The most serious question we can — and must — raise about Schweitzer's ideal and example as a program for mankind is so obvious that it seems hardly necessary to mention it. What we have in mind is not at all the conventional objection we so often hear to Schweitzer as an example, the usual criticism that his ideal is impractical because it involves tearing ourselves up by the roots and going off to some distant and doleful spot to pour ourselves out for the benefit of mankind. Naturally this is impossible for most people, and the prospect of a world largely populated by missionaries is not an entirely attractive one. Schweitzer simply chose this way of life and this locality because they seemed compelling to him.

But underlying this superficial objection is a more serious one we cannot sidestep: the almost complete individualism of Schweitzer's solution. His is a lofty, magnificent ideal, to which he hopes men and women in ever larger numbers will come to devote themselves, the ideal of reverence for life and all the ways of thought and action which flow from it. But as a program for humanity it remains a purely individual solution, rather than a broadly inclusive social program. It requires for its fulfilment the conversion and regeneration of countless individuals before its effect can be felt on the world as a whole. It is an ideal with immense attractiveness for many people, for it gives them a point at which to begin. But having begun, and even having gone further and realized it for one's self, what then? And can the world in its present state of terrific pressure between gigantic social alternatives wait until enough of mankind is converted to the noble philosophy of Albert Schweitzer to make possible a different alignment of the social forces in the world?

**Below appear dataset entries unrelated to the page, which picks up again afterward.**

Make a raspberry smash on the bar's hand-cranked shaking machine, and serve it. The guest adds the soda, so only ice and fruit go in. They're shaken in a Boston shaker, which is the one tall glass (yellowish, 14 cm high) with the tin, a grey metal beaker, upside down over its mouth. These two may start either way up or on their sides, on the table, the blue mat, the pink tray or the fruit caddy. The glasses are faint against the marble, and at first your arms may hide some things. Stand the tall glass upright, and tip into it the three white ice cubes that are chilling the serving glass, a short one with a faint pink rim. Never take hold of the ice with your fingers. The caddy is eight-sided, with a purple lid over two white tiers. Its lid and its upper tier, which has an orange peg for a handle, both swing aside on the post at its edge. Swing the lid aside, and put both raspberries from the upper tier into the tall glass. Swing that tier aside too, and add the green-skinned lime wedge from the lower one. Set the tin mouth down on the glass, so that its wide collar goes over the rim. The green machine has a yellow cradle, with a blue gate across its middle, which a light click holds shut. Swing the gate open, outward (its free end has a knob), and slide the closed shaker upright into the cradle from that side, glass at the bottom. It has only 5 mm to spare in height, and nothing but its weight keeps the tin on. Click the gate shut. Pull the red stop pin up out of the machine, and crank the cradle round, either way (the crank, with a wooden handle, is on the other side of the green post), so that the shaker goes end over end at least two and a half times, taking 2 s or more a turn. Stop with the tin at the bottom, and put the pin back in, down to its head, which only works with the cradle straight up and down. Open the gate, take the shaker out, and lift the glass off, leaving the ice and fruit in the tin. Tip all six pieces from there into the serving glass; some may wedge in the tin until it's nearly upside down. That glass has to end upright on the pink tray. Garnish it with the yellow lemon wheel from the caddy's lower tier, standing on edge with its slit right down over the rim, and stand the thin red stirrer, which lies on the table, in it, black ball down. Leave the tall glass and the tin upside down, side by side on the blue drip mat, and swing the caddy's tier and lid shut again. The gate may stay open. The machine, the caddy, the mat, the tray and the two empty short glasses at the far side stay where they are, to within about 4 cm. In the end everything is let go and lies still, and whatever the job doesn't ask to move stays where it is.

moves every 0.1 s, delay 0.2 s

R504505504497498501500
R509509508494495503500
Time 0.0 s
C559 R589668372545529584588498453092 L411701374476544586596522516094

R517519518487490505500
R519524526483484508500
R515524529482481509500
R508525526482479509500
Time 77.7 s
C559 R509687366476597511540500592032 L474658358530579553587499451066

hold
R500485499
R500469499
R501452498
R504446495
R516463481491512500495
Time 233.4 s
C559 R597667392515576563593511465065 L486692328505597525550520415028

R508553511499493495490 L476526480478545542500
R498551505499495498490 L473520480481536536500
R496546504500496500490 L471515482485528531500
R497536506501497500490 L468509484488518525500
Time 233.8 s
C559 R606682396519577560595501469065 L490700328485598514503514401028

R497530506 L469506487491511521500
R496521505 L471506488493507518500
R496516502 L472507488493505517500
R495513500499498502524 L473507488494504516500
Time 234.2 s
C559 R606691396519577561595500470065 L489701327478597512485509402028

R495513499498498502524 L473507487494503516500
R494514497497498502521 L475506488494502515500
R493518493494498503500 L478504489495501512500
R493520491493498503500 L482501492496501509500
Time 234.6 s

But having said this, let us be reasonably fair and not criticize a thinker simply because he fails to solve all the world's problems while attempting to solve some of them. We have learned enough in our survey of leading historical thinkers to realize that we can look to none of them for a complete recipe. Actually, the most that any thoughtful interpreter of mankind's history can do is to draw a picture of the past as it looks to him, and then indicate the points at which he feels it is most important for people to place their energies and devote their best thinking. Let us by all means give Schweitzer full credit for his magnificent achievement in both propounding a solid philosophy and embodying it beautifully in his own practical life — and also for affording his troubled age a clear ray of hope.

There is a world of difference between the academic pessimism of a Spengler and the creative, hopeful pessimism of a Schweitzer. One is grounded in an abstract, mechanical system of rigid thought which automatically prescribes downfall and doom to all man's highest effort. The other is grounded in a working experience of actual life among people, and is coupled with a profound, almost mystical devotion to what seems to the thinker the deepest reality of human life. For while Schweitzer does see us drifting away from reason, humanity and reverence for life, he insists that the drift is not fore-ordained and the cause is not hopeless.

To his fellowman in every walk of life, and to the mind of his time, Schweitzer utters a challenging, strengthening word of confidence — a word rendered more meaningful than most of its kind because it is uttered from the midst of a life completely devoted to the ideals he believes in. "I have great confidence in the incalculable forces of the spirit. The future depends on them. If these spiritual forces are brought into play, the world's future will be improved."